I've committed the cardinal blogging sin: I disappeared without a word of explanation. So I'll explain now: it was all too much.
And that isn't a proper explanation, I realize. Aren't the best blogs the ones that are wrought? Well, I was wrought, my friends. (All three of you, if you're still out there.) Instead of spending hundreds (thousands?) of dollars on therapy--dollars I had a hard time coming by, since Mac wasn't exactly able to help--I should have written it out here. I may have arrived at the same conclusion sooner and less expensively.
Since November 11, 2011, the following things have transpired:
- Mac asked me to marry him; I said yes
- I knew immediately that it was a mistake
- I agonized; he basically called me crazy and said I needed to be on anti-anxiety meds
- Therapists (and psychiatrist) disagreed--thought my anxiety was incident/issue specific
- We broke up on November 2, 2012
- I was happy! And have been since the day we broke up, but recently that happiness was compounded when …
- I realized Sunday--fully realized--that despite all of his good characteristics, Mac is something of a shit. I refused to see it before.

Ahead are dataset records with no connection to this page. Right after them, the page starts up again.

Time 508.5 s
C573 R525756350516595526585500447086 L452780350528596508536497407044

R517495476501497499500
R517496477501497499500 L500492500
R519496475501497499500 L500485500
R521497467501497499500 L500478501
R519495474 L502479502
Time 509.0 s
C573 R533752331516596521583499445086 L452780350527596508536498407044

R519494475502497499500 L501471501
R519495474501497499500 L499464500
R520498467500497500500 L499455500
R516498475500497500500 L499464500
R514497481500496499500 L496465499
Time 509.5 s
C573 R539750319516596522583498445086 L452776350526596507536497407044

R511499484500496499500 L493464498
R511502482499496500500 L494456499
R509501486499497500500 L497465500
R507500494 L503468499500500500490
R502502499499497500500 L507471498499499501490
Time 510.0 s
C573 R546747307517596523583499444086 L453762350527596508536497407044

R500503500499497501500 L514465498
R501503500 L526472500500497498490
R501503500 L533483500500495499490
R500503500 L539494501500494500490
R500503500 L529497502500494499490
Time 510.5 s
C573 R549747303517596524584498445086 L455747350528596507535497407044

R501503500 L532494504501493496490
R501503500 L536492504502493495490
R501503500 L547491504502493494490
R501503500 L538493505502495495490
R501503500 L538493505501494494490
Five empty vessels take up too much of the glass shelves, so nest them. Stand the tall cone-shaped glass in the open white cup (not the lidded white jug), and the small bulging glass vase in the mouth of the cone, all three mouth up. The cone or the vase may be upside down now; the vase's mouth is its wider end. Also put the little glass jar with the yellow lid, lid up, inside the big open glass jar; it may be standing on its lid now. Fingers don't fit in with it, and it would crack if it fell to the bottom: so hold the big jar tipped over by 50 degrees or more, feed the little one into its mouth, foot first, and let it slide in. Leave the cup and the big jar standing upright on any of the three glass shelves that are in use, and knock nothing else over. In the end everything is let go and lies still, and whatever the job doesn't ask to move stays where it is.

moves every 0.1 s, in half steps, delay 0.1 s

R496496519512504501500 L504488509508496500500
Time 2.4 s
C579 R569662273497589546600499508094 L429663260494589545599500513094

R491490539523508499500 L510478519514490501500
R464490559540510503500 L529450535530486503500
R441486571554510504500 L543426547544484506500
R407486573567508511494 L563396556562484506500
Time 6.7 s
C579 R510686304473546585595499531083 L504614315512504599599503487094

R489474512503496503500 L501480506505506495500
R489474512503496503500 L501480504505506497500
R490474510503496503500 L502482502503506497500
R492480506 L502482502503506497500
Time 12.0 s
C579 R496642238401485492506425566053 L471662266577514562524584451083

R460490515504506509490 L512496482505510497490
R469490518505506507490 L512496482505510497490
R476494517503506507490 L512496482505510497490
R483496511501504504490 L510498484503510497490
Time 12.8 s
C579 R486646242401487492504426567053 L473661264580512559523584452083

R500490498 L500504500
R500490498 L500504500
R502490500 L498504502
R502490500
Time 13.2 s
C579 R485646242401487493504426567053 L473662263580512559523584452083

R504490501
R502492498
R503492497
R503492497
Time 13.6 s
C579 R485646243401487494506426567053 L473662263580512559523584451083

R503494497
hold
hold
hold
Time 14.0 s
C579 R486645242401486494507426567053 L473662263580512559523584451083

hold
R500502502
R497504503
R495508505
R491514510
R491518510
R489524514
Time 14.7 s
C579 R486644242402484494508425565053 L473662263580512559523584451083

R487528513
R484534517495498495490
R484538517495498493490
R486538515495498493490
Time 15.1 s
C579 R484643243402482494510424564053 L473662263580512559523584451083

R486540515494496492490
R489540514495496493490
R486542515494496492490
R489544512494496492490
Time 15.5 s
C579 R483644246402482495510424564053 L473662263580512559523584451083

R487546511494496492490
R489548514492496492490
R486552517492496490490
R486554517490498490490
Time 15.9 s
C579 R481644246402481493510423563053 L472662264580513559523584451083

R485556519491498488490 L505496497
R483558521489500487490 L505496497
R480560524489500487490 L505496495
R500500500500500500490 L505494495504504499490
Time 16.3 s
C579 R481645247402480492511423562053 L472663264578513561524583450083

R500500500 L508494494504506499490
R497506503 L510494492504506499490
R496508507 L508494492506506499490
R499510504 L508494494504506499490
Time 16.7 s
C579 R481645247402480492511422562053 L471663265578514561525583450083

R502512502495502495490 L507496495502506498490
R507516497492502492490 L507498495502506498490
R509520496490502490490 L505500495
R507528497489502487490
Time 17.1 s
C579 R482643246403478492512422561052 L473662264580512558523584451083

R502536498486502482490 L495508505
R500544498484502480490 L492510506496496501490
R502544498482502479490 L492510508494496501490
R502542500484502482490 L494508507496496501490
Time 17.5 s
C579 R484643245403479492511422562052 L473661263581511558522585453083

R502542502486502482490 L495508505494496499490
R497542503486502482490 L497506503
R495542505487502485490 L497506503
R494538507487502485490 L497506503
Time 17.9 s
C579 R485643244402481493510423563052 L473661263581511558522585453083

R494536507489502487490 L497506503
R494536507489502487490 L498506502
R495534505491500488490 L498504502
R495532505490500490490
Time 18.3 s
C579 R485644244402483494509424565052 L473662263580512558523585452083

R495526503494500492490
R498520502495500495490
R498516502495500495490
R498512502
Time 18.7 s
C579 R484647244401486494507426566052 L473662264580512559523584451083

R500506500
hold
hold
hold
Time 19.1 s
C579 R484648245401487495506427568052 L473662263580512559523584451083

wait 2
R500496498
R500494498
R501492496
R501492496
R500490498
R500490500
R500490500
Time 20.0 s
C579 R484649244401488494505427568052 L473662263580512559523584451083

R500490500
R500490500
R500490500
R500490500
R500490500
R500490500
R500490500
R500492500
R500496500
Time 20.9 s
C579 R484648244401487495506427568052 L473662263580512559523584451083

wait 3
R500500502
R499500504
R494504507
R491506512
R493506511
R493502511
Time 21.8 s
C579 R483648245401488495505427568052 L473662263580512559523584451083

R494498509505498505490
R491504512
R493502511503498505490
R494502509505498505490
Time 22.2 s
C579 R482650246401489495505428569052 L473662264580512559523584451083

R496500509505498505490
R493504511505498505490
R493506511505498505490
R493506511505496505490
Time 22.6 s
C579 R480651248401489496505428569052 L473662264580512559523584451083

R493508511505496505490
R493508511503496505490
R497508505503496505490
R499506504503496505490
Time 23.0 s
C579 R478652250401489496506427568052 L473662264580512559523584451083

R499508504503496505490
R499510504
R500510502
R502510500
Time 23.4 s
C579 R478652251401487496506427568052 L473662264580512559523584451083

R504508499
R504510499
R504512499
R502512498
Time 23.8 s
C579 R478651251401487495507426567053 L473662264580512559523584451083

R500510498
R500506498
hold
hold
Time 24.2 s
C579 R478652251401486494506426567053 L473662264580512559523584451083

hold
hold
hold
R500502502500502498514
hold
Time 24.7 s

Friends, I'm getting ready to date again. Part of the preparation involves getting in shape (I gained probably 15 lbs during all of this drama); part of it involves fully understanding what happened so I won't repeat the same (same same same) mistakes (there's a dreadful pattern here)--and that's where this blog comes in.
I'm going to revisit some of these key moments: the engagement, various fights/discussions, the breakup, the final realization. It should just take a few blog posts (four at the most), and they may come in rapid succession.
I'm ready to make a change, inside and out.